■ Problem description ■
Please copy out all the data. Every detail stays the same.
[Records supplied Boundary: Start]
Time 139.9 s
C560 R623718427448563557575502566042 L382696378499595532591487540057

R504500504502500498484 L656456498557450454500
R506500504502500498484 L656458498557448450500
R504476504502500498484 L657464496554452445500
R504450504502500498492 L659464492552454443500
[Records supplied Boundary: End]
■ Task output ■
Time 139.9 s
C560 R623718427448563557575502566042 L382696378499595532591487540057

R504500504502500498484 L656456498557450454500
R506500504502500498484 L656458498557448450500
R504476504502500498484 L657464496554452445500
R504450504502500498492 L659464492552454443500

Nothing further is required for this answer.